2025-05-26 20:19:40 +02:00
Linus Torvalds
c5bfc48d54 Merge tag 'vfs-6.16-rc1.coredump' of git://git.kernel.org/pub/scm/linux/kernel/git/vfs/vfs
Pull coredump updates from Christian Brauner:
 "This adds support for sending coredumps over an AF_UNIX socket. It
  also makes (implicit) use of the new SO_PEERPIDFD ability to hand out
  pidfds for reaped peer tasks

  The new coredump socket will allow userspace to not have to rely on
  usermode helpers for processing coredumps and provides a saf way to
  handle them instead of relying on super privileged coredumping helpers

  This will also be significantly more lightweight since the kernel
  doens't have to do a fork()+exec() for each crashing process to spawn
  a usermodehelper. Instead the kernel just connects to the AF_UNIX
  socket and userspace can process it concurrently however it sees fit.
  Support for userspace is incoming starting with systemd-coredump

  There's more work coming in that direction next cycle. The rest below
  goes into some details and background

  Coredumping currently supports two modes:

   (1) Dumping directly into a file somewhere on the filesystem.

   (2) Dumping into a pipe connected to a usermode helper process
       spawned as a child of the system_unbound_wq or kthreadd

  For simplicity I'm mostly ignoring (1). There's probably still some
  users of (1) out there but processing coredumps in this way can be
  considered adventurous especially in the face of set*id binaries

  The most common option should be (2) by now. It works by allowing
  userspace to put a string into /proc/sys/kernel/core_pattern like:

          |/usr/lib/systemd/systemd-coredump %P %u %g %s %t %c %h

  The "|" at the beginning indicates to the kernel that a pipe must be
  used. The path following the pipe indicator is a path to a binary that
  will be spawned as a usermode helper process. Any additional
  parameters pass information about the task that is generating the
  coredump to the binary that processes the coredump

  In the example the core_pattern shown causes the kernel to spawn
  systemd-coredump as a usermode helper. There's various conceptual
  consequences of this (non-exhaustive list):

   - systemd-coredump is spawned with file descriptor number 0 (stdin)
     connected to the read-end of the pipe. All other file descriptors
     are closed. That specifically includes 1 (stdout) and 2 (stderr).

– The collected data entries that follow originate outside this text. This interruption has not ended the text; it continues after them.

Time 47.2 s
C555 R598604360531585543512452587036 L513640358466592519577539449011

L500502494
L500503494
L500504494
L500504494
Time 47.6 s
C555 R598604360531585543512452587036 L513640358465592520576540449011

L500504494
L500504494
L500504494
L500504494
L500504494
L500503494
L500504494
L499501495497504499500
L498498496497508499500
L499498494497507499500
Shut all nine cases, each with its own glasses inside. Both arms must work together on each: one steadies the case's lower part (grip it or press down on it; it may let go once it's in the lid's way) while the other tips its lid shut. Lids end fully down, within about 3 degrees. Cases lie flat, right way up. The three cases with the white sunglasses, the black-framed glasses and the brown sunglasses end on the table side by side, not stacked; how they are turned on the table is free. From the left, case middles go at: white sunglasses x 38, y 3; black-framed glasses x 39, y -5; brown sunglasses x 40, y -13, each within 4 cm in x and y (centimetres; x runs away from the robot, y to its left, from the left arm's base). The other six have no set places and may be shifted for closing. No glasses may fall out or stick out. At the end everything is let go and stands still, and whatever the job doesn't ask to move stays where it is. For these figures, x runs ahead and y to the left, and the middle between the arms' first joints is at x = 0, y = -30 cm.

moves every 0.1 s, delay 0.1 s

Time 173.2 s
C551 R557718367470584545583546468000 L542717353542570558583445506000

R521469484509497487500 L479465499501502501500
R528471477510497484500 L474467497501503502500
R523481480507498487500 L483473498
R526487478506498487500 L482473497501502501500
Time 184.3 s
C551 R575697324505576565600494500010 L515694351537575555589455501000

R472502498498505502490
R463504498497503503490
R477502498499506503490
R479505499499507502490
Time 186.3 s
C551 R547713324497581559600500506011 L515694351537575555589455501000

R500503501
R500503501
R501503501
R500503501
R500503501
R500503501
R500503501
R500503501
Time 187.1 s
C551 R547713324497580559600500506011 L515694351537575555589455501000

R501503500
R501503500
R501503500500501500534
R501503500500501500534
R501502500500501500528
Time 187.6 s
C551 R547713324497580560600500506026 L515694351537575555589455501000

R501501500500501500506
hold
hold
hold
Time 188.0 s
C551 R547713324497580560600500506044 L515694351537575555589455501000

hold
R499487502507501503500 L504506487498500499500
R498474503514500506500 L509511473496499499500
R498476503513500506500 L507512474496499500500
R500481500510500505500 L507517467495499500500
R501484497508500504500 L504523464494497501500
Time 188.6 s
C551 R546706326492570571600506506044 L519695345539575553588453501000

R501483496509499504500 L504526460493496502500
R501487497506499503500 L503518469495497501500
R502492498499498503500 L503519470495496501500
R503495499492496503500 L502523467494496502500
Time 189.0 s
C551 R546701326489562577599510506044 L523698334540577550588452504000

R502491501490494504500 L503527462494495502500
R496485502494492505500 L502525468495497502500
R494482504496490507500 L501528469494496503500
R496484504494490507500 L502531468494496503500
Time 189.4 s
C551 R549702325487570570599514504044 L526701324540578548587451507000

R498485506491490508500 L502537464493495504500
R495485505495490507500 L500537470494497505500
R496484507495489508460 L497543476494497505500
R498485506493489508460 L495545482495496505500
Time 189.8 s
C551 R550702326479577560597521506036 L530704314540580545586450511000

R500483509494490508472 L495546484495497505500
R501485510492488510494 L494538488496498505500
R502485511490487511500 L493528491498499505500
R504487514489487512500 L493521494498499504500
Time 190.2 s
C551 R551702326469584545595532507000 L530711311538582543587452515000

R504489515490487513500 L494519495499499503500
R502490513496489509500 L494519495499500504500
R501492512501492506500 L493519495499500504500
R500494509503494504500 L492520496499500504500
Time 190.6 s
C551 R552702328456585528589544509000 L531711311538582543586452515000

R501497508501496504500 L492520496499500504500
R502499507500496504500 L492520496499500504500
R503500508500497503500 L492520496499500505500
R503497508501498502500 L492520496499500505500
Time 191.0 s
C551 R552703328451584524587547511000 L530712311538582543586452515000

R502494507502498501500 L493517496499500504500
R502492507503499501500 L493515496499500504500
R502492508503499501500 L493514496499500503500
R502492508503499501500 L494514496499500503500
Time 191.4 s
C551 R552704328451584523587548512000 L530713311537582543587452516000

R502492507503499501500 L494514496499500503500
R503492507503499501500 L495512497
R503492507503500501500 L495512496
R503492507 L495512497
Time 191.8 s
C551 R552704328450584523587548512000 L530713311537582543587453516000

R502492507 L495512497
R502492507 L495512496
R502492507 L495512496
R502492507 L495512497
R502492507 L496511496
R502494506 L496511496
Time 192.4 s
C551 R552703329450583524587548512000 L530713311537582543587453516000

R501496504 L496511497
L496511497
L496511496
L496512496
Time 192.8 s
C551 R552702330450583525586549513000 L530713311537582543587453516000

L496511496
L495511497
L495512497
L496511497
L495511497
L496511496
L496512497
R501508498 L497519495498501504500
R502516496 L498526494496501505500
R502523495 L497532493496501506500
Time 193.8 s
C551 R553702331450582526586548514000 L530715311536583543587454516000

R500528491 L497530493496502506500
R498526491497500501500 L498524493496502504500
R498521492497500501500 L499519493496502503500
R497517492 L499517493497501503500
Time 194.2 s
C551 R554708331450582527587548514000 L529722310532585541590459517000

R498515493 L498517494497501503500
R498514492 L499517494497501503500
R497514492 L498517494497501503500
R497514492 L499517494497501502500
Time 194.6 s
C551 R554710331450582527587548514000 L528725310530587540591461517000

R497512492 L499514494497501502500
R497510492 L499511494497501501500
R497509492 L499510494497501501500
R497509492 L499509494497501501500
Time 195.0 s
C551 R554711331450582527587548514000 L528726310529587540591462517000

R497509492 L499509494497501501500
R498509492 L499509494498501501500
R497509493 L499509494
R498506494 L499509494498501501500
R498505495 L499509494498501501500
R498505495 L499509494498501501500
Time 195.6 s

     This has already caused bugs because userspace assumed that this
     cannot happen (Whether or not this is a sane assumption is
     irrelevant)

   - systemd-coredump will be spawned as a child of system_unbound_wq.
     So it is not a child of any userspace process and specifically not
     a child of PID 1. It cannot be waited upon and is in a weird hybrid
     upcall which are difficult for userspace to control correctly

   - systemd-coredump is spawned with full kernel privileges. This
     necessitates all kinds of weird privilege dropping excercises in
     userspace to make this safe

   - A new usermode helper has to be spawned for each crashing process

  This adds a new mode:

   (3) Dumping into an AF_UNIX socket

  Userspace can set /proc/sys/kernel/core_pattern to:

          @/path/to/coredump.socket

  The "@" at the beginning indicates to the kernel that an AF_UNIX
  coredump socket will be used to process coredumps

  The coredump socket must be located in the initial mount namespace.
  When a task coredumps it opens a client socket in the initial network
  namespace and connects to the coredump socket:

   - The coredump server uses SO_PEERPIDFD to get a stable handle on the
     connected crashing task. The retrieved pidfd will provide a stable
     reference even if the crashing task gets SIGKILLed while generating
     the coredump. That is a huge attack vector right now

   - By setting core_pipe_limit non-zero userspace can guarantee that
     the crashing task cannot be reaped behind it's back and thus
     process all necessary information in /proc/<pid>. The SO_PEERPIDFD
     can be used to detect whether /proc/<pid> still refers to the same
     process

     The core_pipe_limit isn't used to rate-limit connections to the
     socket. This can simply be done via AF_UNIX socket directly

   - The pidfd for the crashing task will contain information how the
     task coredumps. The PIDFD_GET_INFO ioctl gained a new flag
     PIDFD_INFO_COREDUMP which can be used to retreive the coredump
     information

     If the coredump gets a new coredump client connection the kernel
     guarantees that PIDFD_INFO_COREDUMP information is available.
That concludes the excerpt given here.